Let $ABCD$ be circumscribed quadrilateral such that the midpoints of $AB$,$BC$,$CD$ and $DA$ are $K$, $L$, $M$, $N$ respectively. Let the reflections of the point $M$ wrt the lines $AD$ and $BC$ be $P$ and $Q$ respectively.

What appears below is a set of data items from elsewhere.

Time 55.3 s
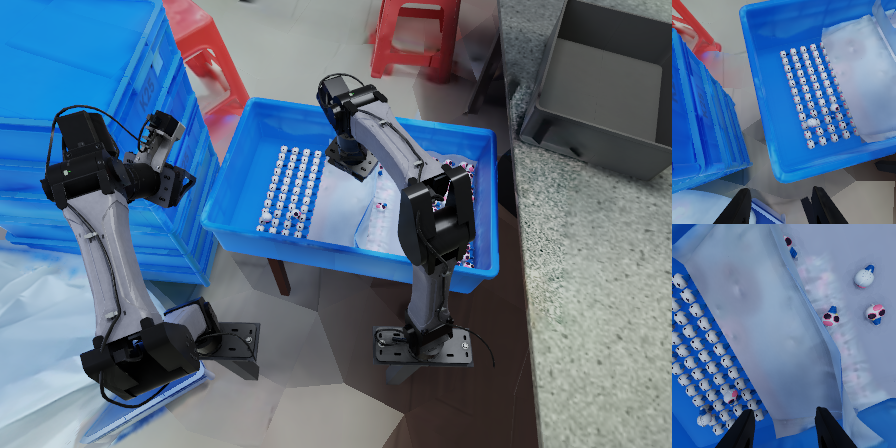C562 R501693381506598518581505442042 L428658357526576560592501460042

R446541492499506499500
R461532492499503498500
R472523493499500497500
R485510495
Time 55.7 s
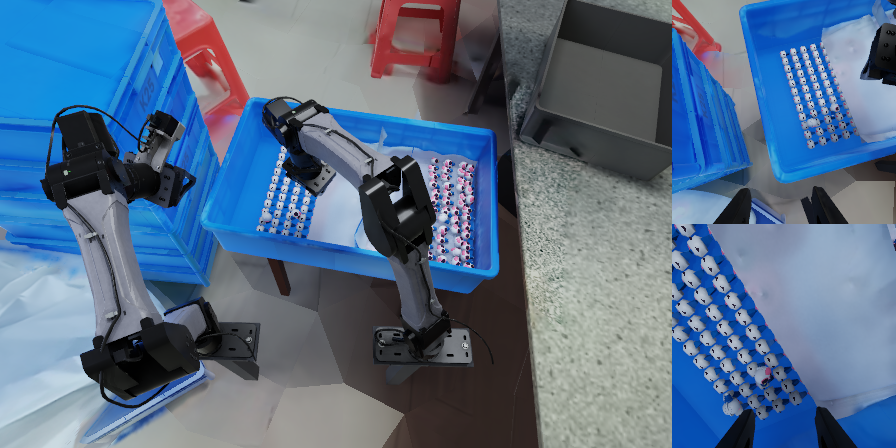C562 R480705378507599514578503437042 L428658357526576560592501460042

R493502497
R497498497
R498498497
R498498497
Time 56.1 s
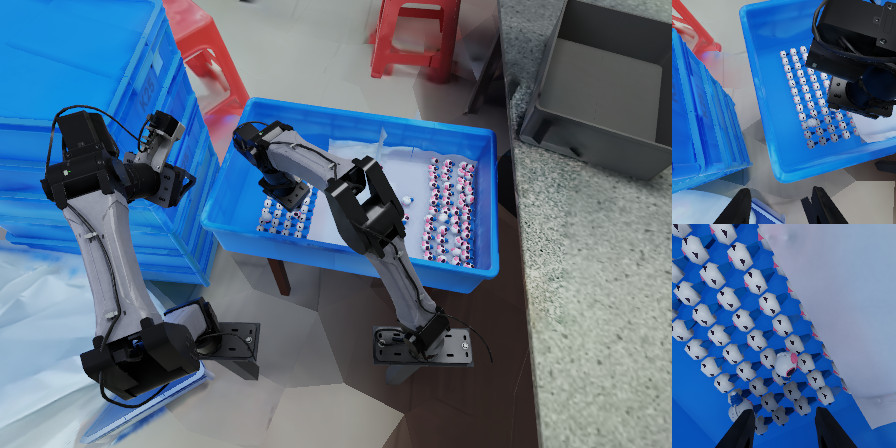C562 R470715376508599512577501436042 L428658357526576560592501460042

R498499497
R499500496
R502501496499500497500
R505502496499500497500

Let the circumcenter of the triangle $KPQ$ be $R$. Prove that $RN=RL$
Problem
Source: Turkey JBMO TST 2024 P7
Tags: geometry, geometric transformation, reflection, circumcircle
PROF65
13.05.2024 16:06
As stated below the quadrilateral should be inscribed not circumscribed else the desired result doesn't occur if so: Let $I$ be the center of the parallelogram $KLMN$ , $T=AD\cap BC$, $R'$ be the isogonal of $M$ wrt $TNL$ , let $U,V$ be the respective midpoints of $MP,MQ$ since $\angle TNM= \angle MLT$ then $R'$ is on the perpendicular bisector of $NL$ so $(U VI)$ is the common pedal circle of $M$ and $R'$ hence $R'$ is the circumcenter of $KPQ$ i.e. $R'=R$ and the result follows. Best regards. RH HAS
Assassino9931
13.05.2024 22:20
PROF65 wrote: since $\angle TNM= \angle MLT$ Wait, this holds if and only if $\angle DAC = \angle DBC$, i.e. if $ABCD$ is cyclic, but it is given that $ABCD$ is circumscribed (i.e. has an incircle) in the problem statement? Update: Yes, the problem is wrong for a circumscribed quadrilateral, OP please edit the post.
Assassino9931
13.05.2024 22:47
Here is a simpler solution (too easy for P7, hopefully correct) for $ABCD$ cyclic. We have $\angle KNM = \angle KLM$ from the parallelogram $KLMN$, as well as $\angle PND = \angle MND = \angle DAC = \angle DBC = \angle CLM = \angle CLQ$ from the midsegments and reflections, so $\angle KNP = \angle QLK$. Also $KL = \frac{AC}{2} = MN = NP$ and similarly $NK = LQ$, thus $\triangle KNP \cong \triangle QLK$, implying $KP = KQ$ and $\angle PKN = \angle KQL = x$. Now $KP = KQ$ with the circumcenter $R$ imply $\angle RQK = \angle RKQ = \angle RKP = \varphi$. Therefore $\angle RKN = \angle RQL$, which together with $KN = QL$ and $RK = RQ$ imply $ \triangle RKN \cong \triangle RQL$ and therefore $RN = RL$.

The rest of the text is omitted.